"Ternak" Dolar AS Lagi Boncos, Ini Dia Mata Uang yang Cuan

Market - Putu Agus Pransuamitra, CNBC Indonesia
21 October 2020 18:43
U.S. dollar and Euro banknotes are seen in this picture illustration taken May 3, 2018. REUTERS/Dado Ruvic/Illustration

Jakarta, CNBC Indonesia - Kurs dolar Amerika Serikat (AS) sedang mengalami tekanan belakangan ini, tercermin dari indeksnya yang terus menurun. Tidak hanya itu, ke depannya dolar AS juga diprediksi akan merosot, oleh karena itu "ternak" dolar AS tentunya berisiko merugikan.

Pada perdagangan Rabu (21/10/2020), pukul 16:28 WIB indeks dolar AS melemah 0,28% ke Rp 92,809. Indeks yang mengukur kekuatan dolar AS ini sudah menurun sejak Jumat pekan lalu, hingga hari ini total penurunannya 1,12%.

Dolar AS tertekan akibat harapan cairnya stimulus fiskal di AS pekan ini. Stimulus fiskal (seandainya cair) memberikan pukulan ganda bagi dolar AS. Pertama, jumlah uang yang beredar di perekonomian akan meningkat, secara teori nilai tukar dolar menjadi melemah.
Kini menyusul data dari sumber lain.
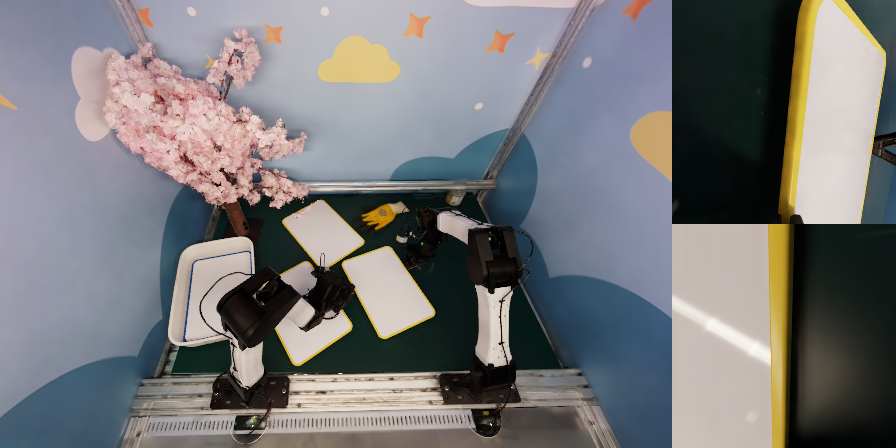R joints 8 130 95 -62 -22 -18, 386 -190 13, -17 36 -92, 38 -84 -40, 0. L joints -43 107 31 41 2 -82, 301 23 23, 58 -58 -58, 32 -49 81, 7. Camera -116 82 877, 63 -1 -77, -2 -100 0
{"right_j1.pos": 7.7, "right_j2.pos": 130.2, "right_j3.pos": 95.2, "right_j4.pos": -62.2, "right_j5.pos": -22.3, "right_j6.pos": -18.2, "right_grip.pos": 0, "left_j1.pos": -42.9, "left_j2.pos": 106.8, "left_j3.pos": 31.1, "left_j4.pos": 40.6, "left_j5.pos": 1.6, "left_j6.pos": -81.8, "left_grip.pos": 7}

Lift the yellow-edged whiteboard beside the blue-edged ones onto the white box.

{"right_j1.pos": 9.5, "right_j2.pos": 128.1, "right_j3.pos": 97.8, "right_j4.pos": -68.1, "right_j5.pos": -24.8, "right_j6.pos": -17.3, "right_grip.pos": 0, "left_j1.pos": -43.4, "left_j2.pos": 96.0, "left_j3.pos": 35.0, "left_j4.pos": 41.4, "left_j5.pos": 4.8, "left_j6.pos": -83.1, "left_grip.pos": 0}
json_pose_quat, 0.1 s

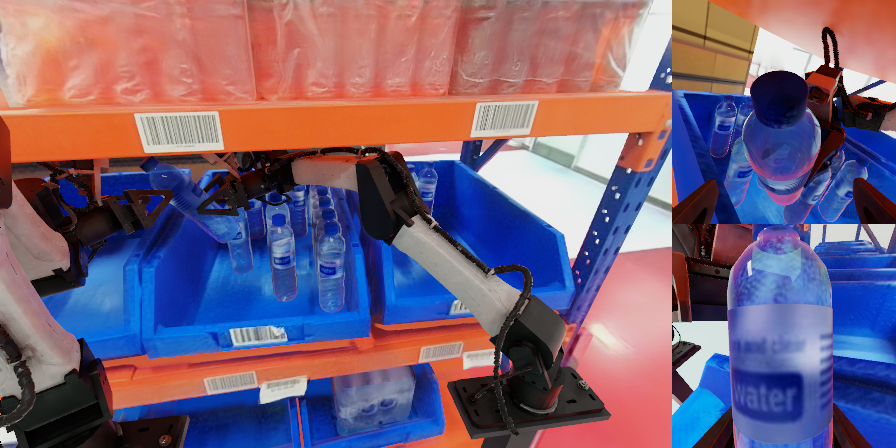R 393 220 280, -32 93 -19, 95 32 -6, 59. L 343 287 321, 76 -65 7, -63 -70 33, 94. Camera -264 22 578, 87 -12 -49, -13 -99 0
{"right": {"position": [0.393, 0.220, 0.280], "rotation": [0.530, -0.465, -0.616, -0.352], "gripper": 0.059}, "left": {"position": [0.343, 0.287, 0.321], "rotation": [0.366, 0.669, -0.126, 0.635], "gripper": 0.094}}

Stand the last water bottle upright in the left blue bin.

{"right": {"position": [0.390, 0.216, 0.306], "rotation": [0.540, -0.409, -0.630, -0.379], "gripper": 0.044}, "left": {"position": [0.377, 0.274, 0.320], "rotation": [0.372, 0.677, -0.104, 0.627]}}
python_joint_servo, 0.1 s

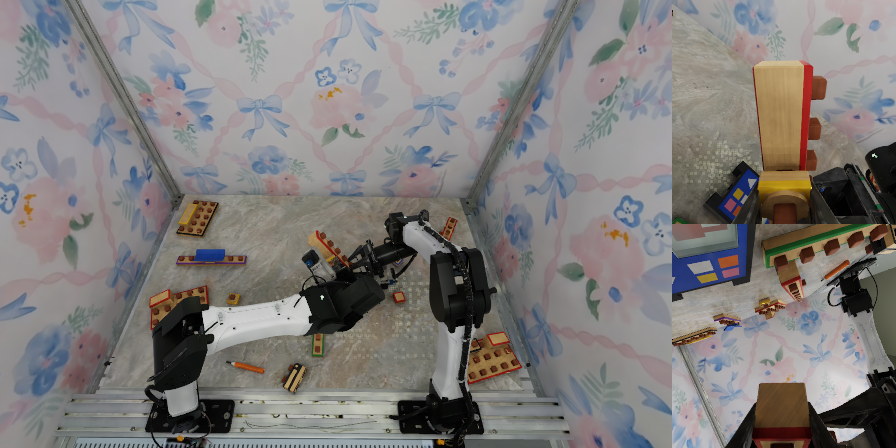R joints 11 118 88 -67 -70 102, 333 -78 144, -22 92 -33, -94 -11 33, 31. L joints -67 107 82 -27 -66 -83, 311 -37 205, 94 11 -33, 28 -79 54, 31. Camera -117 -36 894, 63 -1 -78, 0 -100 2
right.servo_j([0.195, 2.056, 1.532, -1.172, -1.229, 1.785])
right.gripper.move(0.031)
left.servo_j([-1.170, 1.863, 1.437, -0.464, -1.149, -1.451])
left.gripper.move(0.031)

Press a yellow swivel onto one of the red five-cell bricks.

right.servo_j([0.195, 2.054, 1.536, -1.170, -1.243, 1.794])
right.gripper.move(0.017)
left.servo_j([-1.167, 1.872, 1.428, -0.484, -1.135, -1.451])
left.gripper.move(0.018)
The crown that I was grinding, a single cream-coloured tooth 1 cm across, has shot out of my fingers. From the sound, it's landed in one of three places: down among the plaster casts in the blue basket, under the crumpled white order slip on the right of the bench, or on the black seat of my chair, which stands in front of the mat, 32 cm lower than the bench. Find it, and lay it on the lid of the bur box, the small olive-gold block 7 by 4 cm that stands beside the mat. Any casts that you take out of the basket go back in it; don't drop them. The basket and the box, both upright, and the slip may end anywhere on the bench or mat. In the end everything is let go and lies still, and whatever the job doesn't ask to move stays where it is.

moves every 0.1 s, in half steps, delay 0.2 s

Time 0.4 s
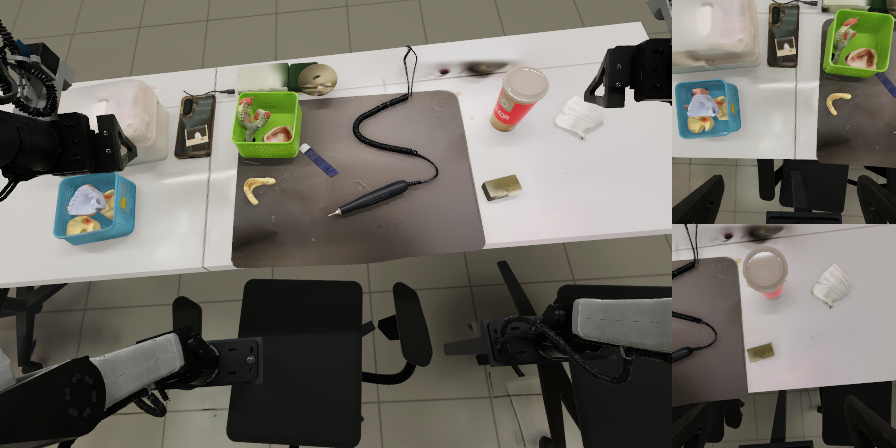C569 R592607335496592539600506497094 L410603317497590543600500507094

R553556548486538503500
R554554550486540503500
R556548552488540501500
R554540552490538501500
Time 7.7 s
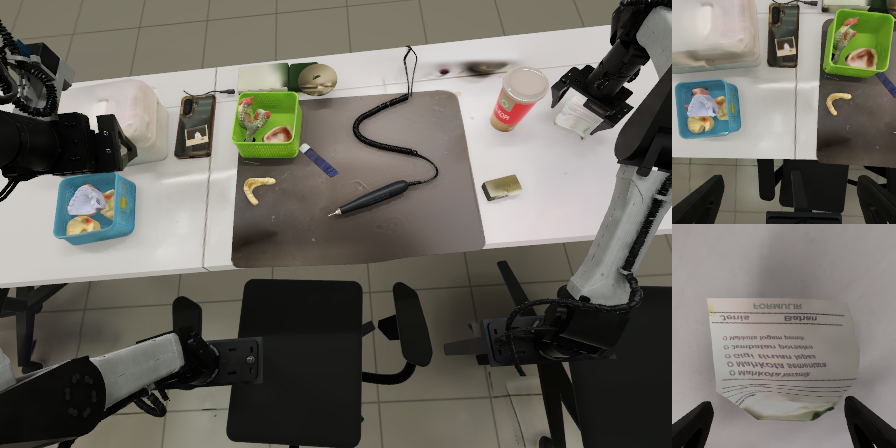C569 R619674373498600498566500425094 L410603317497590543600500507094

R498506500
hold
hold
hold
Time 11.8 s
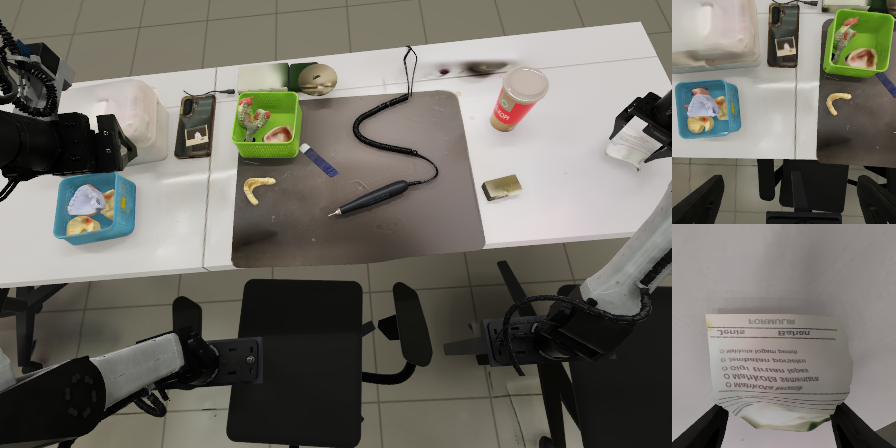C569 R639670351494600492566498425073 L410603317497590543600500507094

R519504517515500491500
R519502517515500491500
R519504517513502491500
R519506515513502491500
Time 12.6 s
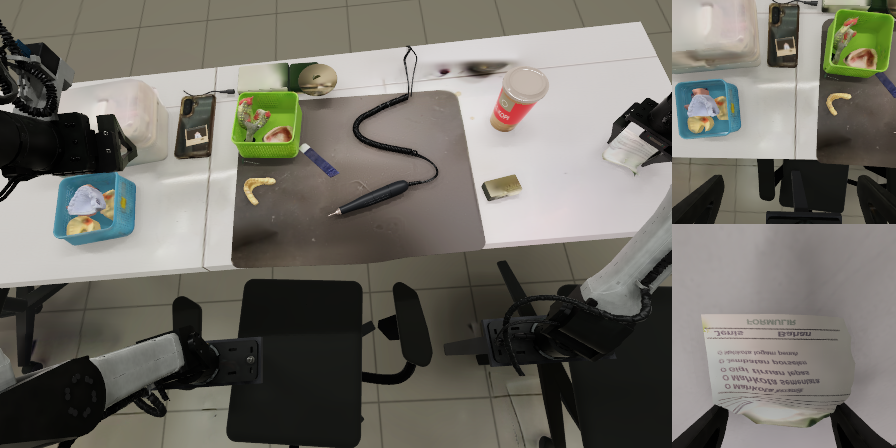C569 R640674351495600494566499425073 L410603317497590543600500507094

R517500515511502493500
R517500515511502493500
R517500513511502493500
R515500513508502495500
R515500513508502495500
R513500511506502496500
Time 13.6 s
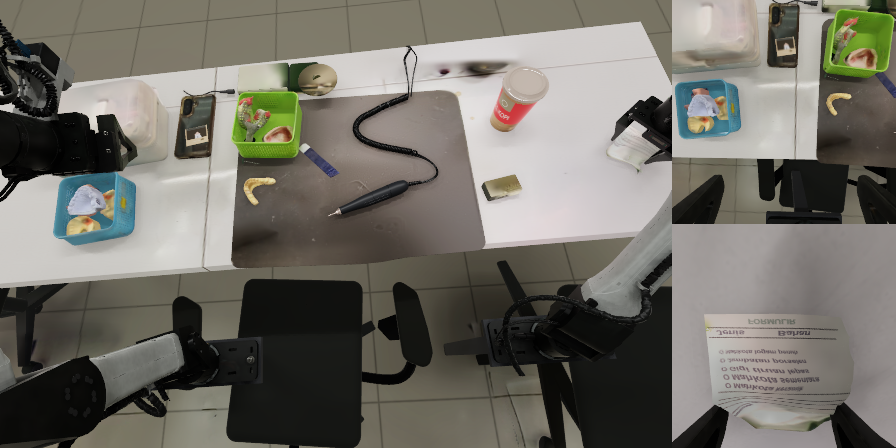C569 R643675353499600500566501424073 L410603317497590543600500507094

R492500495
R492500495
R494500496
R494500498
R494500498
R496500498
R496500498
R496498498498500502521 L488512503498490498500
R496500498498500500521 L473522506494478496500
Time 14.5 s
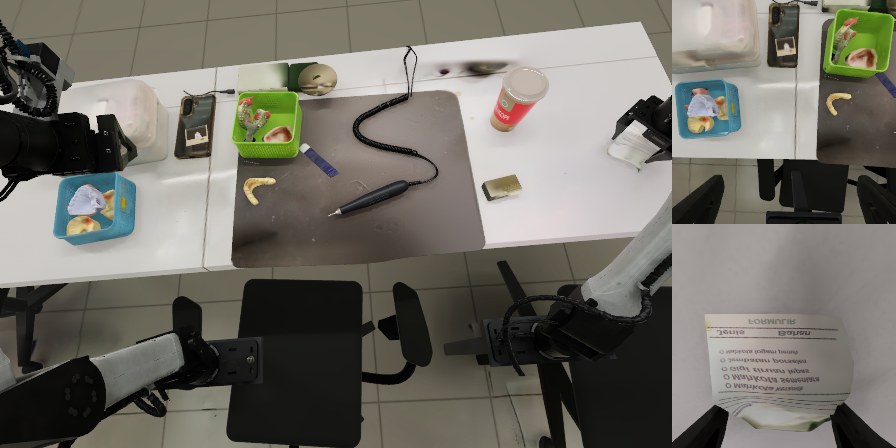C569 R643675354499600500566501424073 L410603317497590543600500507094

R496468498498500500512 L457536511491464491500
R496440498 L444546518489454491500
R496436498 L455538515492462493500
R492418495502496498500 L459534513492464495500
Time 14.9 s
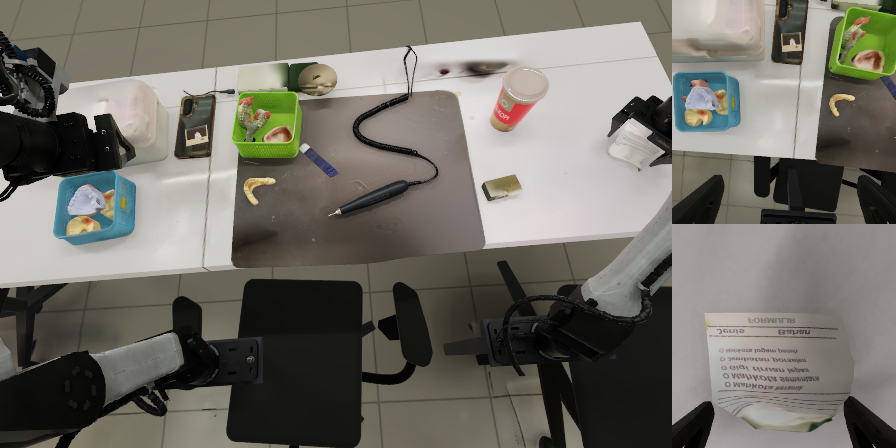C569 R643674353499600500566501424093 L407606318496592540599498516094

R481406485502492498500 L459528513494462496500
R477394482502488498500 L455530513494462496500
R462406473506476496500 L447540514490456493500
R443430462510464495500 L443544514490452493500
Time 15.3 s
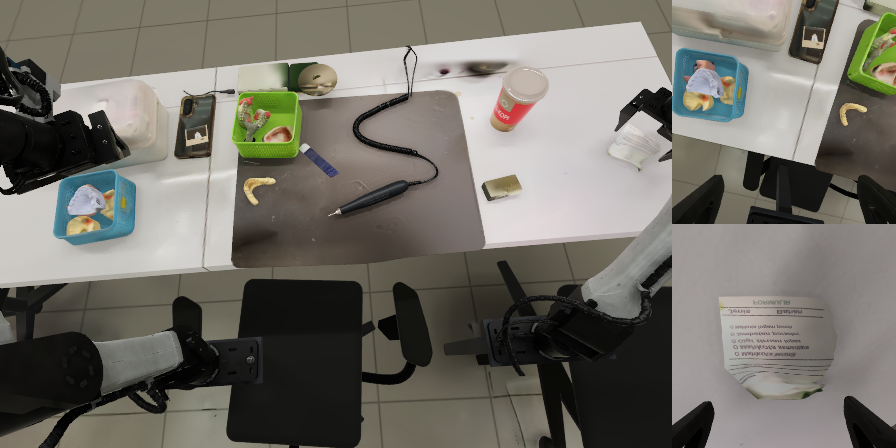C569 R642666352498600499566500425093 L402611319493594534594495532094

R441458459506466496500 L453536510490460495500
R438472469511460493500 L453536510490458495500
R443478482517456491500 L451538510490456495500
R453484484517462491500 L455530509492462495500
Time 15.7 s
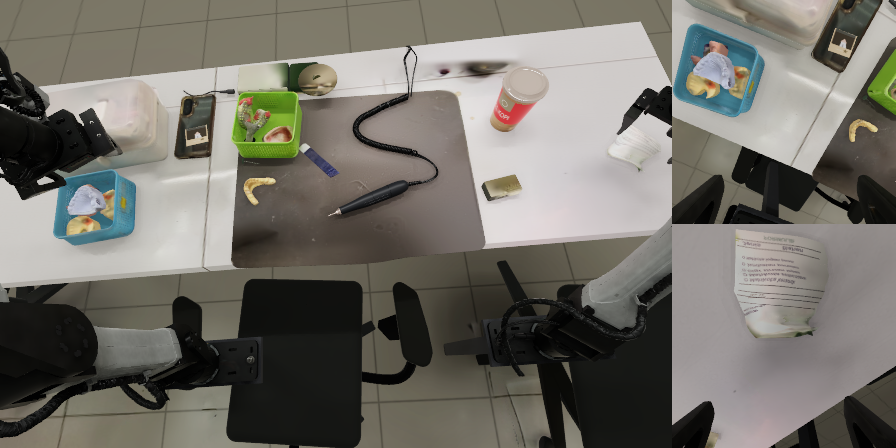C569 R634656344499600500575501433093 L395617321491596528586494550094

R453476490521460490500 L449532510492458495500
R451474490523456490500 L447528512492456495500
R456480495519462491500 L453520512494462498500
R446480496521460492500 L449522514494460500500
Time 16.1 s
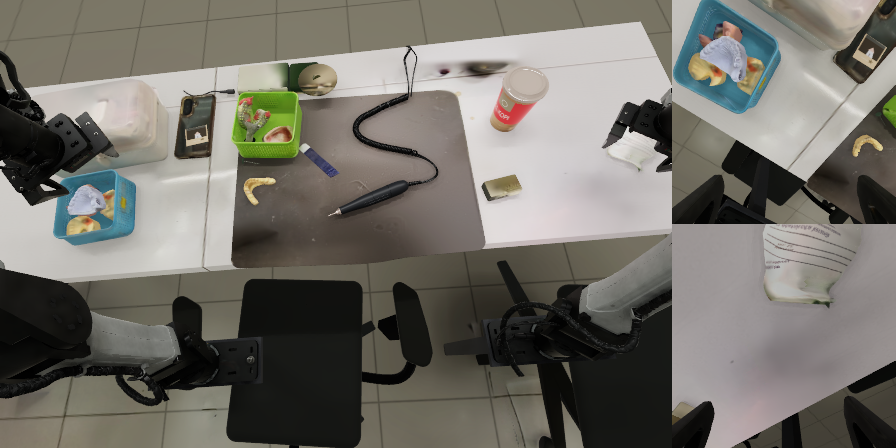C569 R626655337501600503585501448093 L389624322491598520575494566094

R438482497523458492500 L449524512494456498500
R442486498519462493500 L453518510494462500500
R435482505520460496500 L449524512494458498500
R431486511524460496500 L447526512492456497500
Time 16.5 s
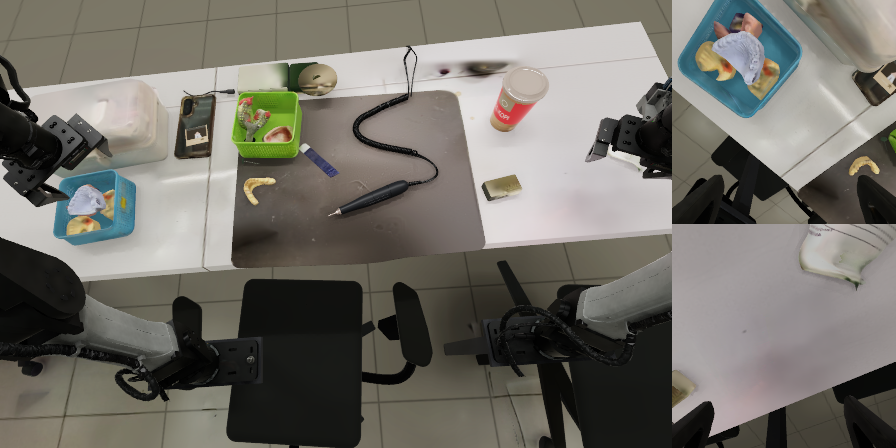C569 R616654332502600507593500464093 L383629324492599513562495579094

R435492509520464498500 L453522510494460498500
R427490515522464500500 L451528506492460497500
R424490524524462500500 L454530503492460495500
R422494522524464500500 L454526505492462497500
Yang kedua, stimulus tersebut membuat sentimen pelaku pasar membaik, perekonomian AS diharapkan bisa segera bangkit. Saat sentimen pelaku pasar membaik, dolar AS yang menyandang status safe haven menjadi tidak menarik.

Nancy Pelosi, Ketua DPR (House of Representatif) sudah memulai perundingan dengan Menteri Keuangan Steven Mnuchin sejak awal pekan lalu.

Pelosi yang berasal dari Partai Demokrat mengatakan setelah berbicara dengan Mnuchin dia berharap kesepakatan stimulus corona dapat dicapai pada akhir pekan ini.

Kepala staf Gedung Putih Mark Meadows, juga mengatakan Pelosi dan Mnuchin akan melanjutkan perundingan di hari Rabu, dan berharap melihat adanya beberapa kesepakatan sebelum akhir pekan.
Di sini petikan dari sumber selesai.